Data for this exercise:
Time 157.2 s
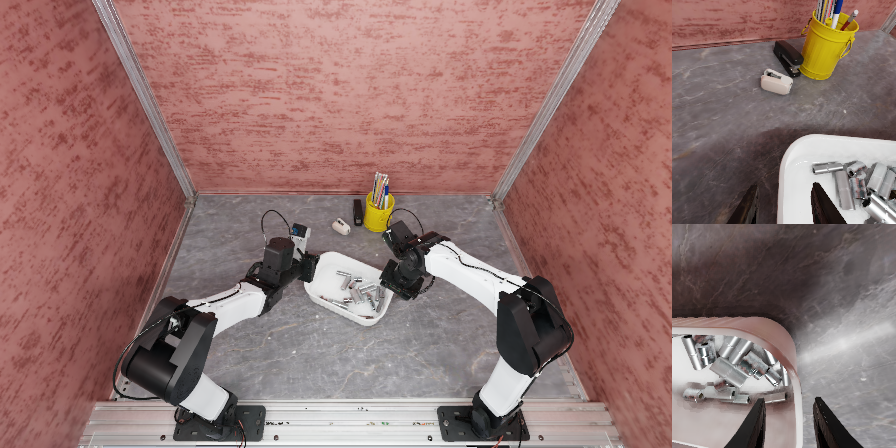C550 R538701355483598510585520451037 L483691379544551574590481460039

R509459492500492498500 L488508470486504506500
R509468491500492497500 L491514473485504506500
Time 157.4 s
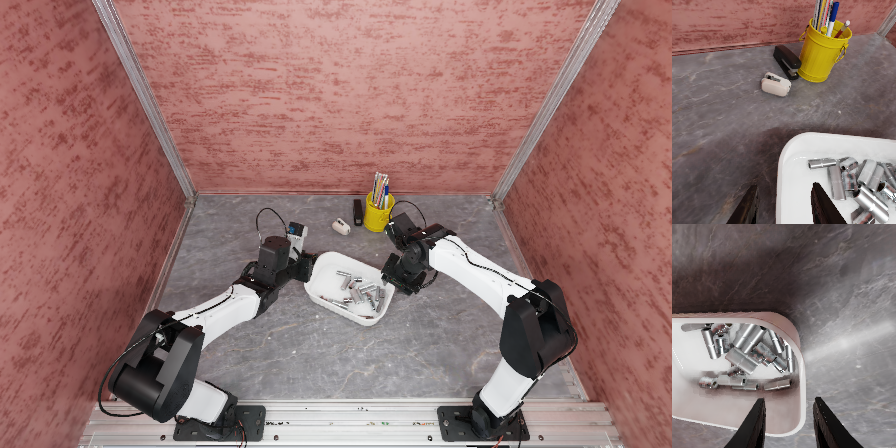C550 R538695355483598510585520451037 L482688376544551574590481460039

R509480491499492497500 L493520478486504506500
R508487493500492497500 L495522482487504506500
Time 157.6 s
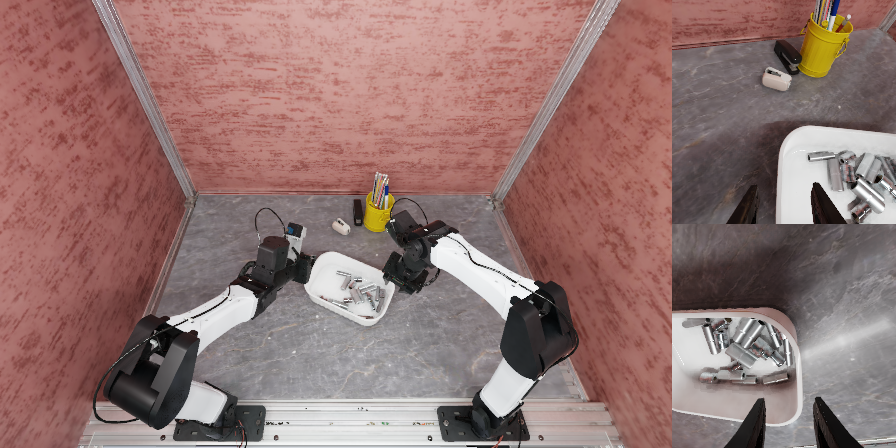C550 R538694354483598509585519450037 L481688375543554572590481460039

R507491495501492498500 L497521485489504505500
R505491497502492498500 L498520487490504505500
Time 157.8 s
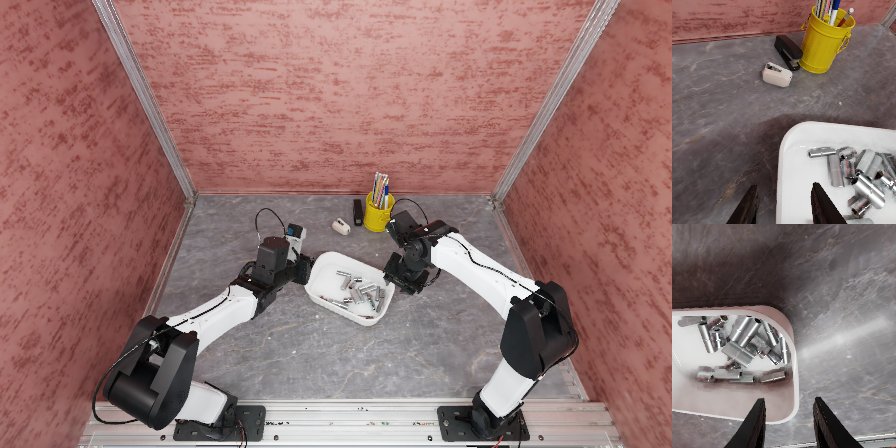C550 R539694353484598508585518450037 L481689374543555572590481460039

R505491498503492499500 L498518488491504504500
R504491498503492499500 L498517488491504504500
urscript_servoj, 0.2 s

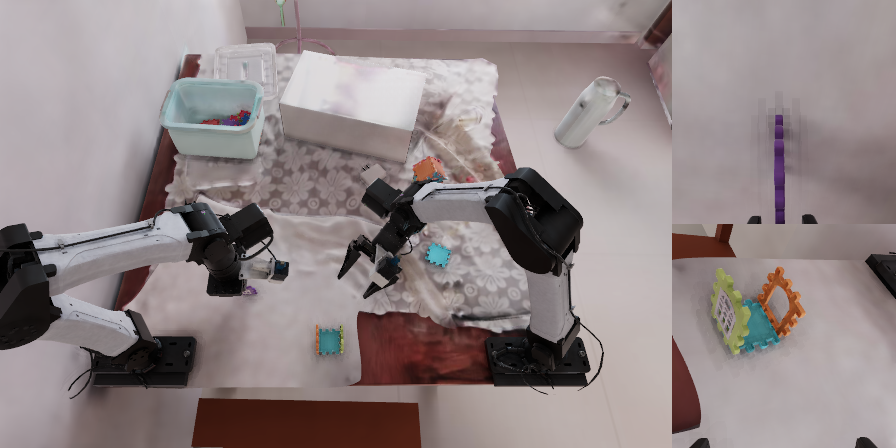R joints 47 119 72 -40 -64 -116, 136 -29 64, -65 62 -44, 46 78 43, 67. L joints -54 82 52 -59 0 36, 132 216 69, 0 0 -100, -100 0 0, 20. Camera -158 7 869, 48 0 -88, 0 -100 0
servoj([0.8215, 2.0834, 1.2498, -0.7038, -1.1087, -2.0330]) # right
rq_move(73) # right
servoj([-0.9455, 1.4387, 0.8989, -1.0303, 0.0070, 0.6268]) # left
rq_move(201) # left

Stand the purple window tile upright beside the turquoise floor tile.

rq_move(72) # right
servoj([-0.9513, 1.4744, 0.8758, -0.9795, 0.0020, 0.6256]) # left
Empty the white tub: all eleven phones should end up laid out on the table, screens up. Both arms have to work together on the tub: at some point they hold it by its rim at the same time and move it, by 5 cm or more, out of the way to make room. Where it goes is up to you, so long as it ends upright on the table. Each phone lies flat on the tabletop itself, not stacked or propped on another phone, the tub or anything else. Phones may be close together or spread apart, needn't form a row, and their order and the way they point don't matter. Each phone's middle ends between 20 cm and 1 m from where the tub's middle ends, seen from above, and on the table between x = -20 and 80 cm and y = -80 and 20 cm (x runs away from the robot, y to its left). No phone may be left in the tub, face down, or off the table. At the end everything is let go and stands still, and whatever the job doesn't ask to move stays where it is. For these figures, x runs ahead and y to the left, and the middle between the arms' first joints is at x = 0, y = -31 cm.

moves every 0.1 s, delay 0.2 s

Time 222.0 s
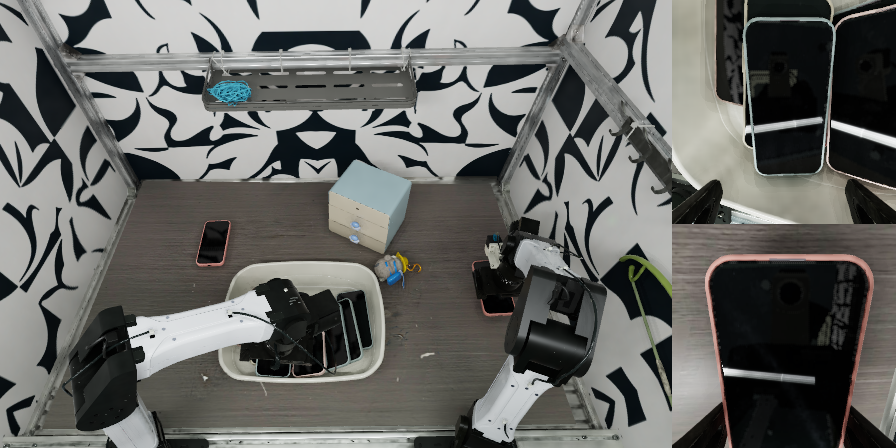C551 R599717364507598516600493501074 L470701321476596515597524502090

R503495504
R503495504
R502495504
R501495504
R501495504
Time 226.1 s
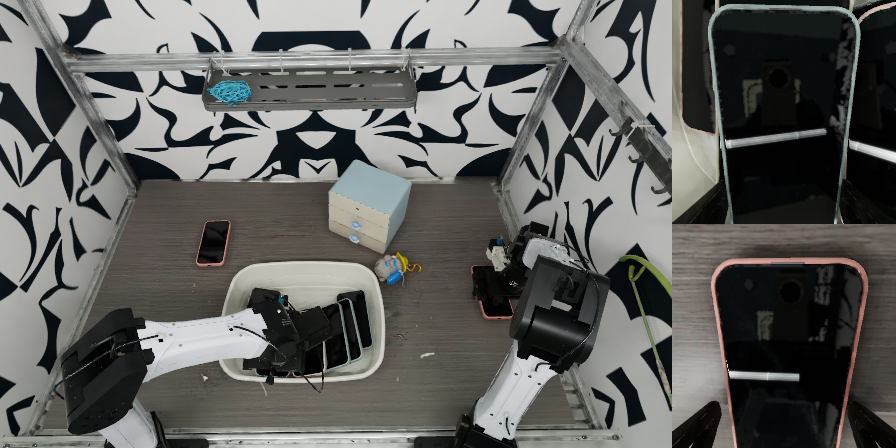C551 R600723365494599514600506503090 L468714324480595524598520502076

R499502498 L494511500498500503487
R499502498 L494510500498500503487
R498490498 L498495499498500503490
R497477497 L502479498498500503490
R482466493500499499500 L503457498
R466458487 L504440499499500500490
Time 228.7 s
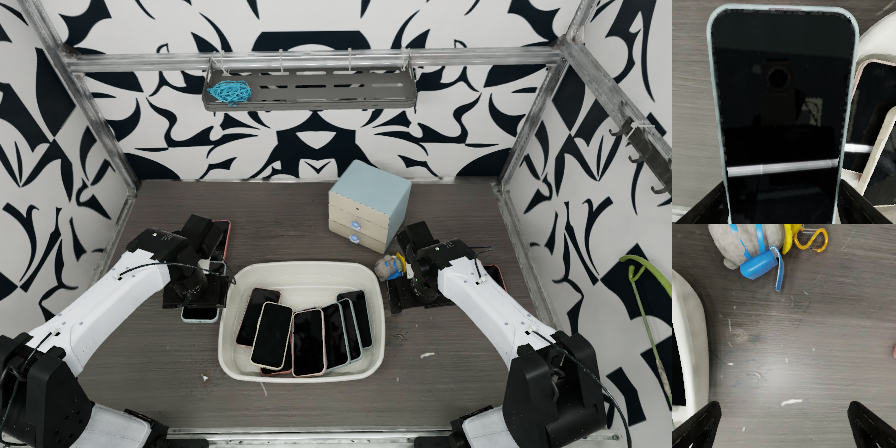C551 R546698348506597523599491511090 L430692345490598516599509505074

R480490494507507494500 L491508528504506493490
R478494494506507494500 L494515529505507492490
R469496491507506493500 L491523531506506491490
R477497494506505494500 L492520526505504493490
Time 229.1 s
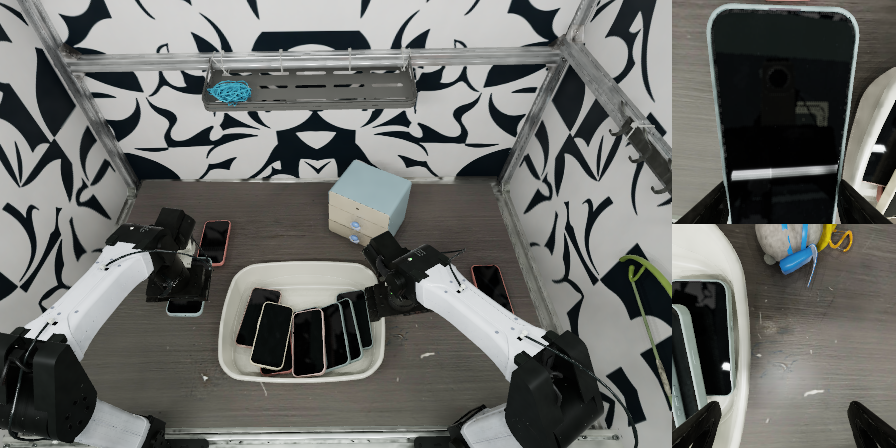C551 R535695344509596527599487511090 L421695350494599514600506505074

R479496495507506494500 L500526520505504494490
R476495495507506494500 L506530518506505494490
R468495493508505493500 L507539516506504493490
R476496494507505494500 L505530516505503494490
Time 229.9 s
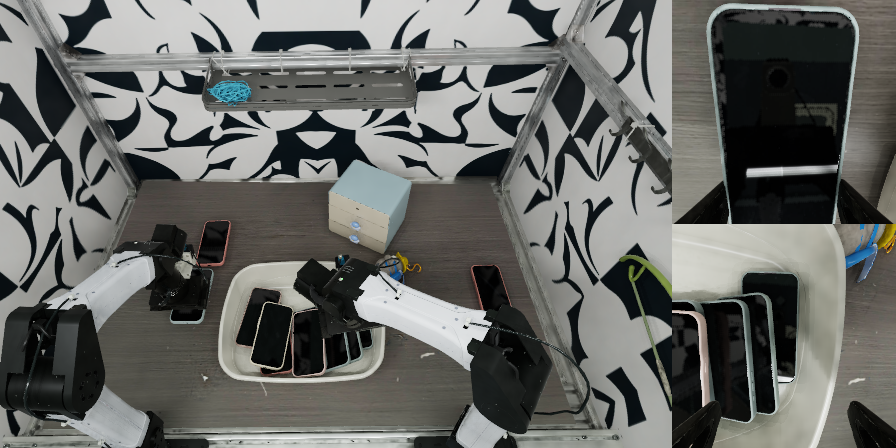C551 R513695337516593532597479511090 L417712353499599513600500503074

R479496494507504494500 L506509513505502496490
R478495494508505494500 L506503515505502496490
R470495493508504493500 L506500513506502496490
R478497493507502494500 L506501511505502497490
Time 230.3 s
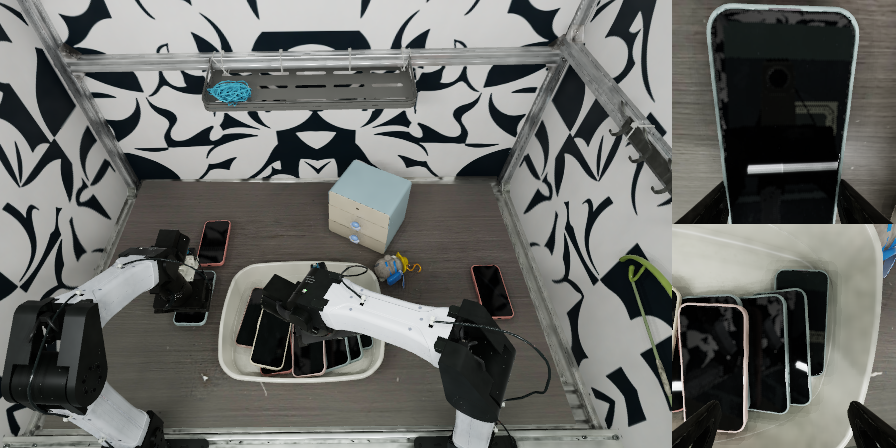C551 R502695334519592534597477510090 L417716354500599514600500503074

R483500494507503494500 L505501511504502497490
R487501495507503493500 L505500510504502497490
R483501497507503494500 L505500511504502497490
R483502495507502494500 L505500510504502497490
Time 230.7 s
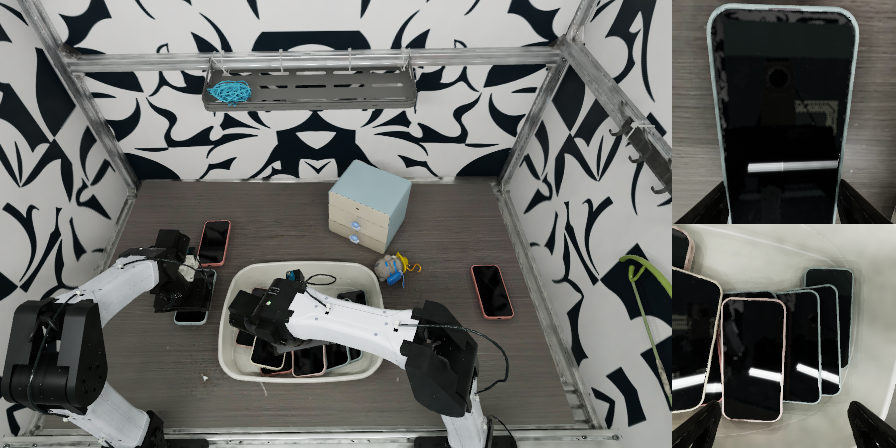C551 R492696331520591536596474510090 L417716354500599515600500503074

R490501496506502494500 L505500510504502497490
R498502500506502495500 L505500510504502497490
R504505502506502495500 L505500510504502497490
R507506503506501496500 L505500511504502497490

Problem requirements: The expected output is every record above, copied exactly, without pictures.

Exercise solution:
Time 157.2 s
C550 R538701355483598510585520451037 L483691379544551574590481460039

R509459492500492498500 L488508470486504506500
R509468491500492497500 L491514473485504506500
Time 157.4 s
C550 R538695355483598510585520451037 L482688376544551574590481460039

R509480491499492497500 L493520478486504506500
R508487493500492497500 L495522482487504506500
Time 157.6 s
C550 R538694354483598509585519450037 L481688375543554572590481460039

R507491495501492498500 L497521485489504505500
R505491497502492498500 L498520487490504505500
Time 157.8 s
C550 R539694353484598508585518450037 L481689374543555572590481460039

R505491498503492499500 L498518488491504504500
R504491498503492499500 L498517488491504504500
urscript_servoj, 0.2 s

R joints 47 119 72 -40 -64 -116, 136 -29 64, -65 62 -44, 46 78 43, 67. L joints -54 82 52 -59 0 36, 132 216 69, 0 0 -100, -100 0 0, 20. Camera -158 7 869, 48 0 -88, 0 -100 0
servoj([0.8215, 2.0834, 1.2498, -0.7038, -1.1087, -2.0330]) # right
rq_move(73) # right
servoj([-0.9455, 1.4387, 0.8989, -1.0303, 0.0070, 0.6268]) # left
rq_move(201) # left

Stand the purple window tile upright beside the turquoise floor tile.

rq_move(72) # right
servoj([-0.9513, 1.4744, 0.8758, -0.9795, 0.0020, 0.6256]) # left
Empty the white tub: all eleven phones should end up laid out on the table, screens up. Both arms have to work together on the tub: at some point they hold it by its rim at the same time and move it, by 5 cm or more, out of the way to make room. Where it goes is up to you, so long as it ends upright on the table. Each phone lies flat on the tabletop itself, not stacked or propped on another phone, the tub or anything else. Phones may be close together or spread apart, needn't form a row, and their order and the way they point don't matter. Each phone's middle ends between 20 cm and 1 m from where the tub's middle ends, seen from above, and on the table between x = -20 and 80 cm and y = -80 and 20 cm (x runs away from the robot, y to its left). No phone may be left in the tub, face down, or off the table. At the end everything is let go and stands still, and whatever the job doesn't ask to move stays where it is. For these figures, x runs ahead and y to the left, and the middle between the arms' first joints is at x = 0, y = -31 cm.

moves every 0.1 s, delay 0.2 s

Time 222.0 s
C551 R599717364507598516600493501074 L470701321476596515597524502090

R503495504
R503495504
R502495504
R501495504
R501495504
Time 226.1 s
C551 R600723365494599514600506503090 L468714324480595524598520502076

R499502498 L494511500498500503487
R499502498 L494510500498500503487
R498490498 L498495499498500503490
R497477497 L502479498498500503490
R482466493500499499500 L503457498
R466458487 L504440499499500500490
Time 228.7 s
C551 R546698348506597523599491511090 L430692345490598516599509505074

R480490494507507494500 L491508528504506493490
R478494494506507494500 L494515529505507492490
R469496491507506493500 L491523531506506491490
R477497494506505494500 L492520526505504493490
Time 229.1 s
C551 R535695344509596527599487511090 L421695350494599514600506505074

R479496495507506494500 L500526520505504494490
R476495495507506494500 L506530518506505494490
R468495493508505493500 L507539516506504493490
R476496494507505494500 L505530516505503494490
Time 229.9 s
C551 R513695337516593532597479511090 L417712353499599513600500503074

R479496494507504494500 L506509513505502496490
R478495494508505494500 L506503515505502496490
R470495493508504493500 L506500513506502496490
R478497493507502494500 L506501511505502497490
Time 230.3 s
C551 R502695334519592534597477510090 L417716354500599514600500503074

R483500494507503494500 L505501511504502497490
R487501495507503493500 L505500510504502497490
R483501497507503494500 L505500511504502497490
R483502495507502494500 L505500510504502497490
Time 230.7 s
C551 R492696331520591536596474510090 L417716354500599515600500503074

R490501496506502494500 L505500510504502497490
R498502500506502495500 L505500510504502497490
R504505502506502495500 L505500510504502497490
R507506503506501496500 L505500511504502497490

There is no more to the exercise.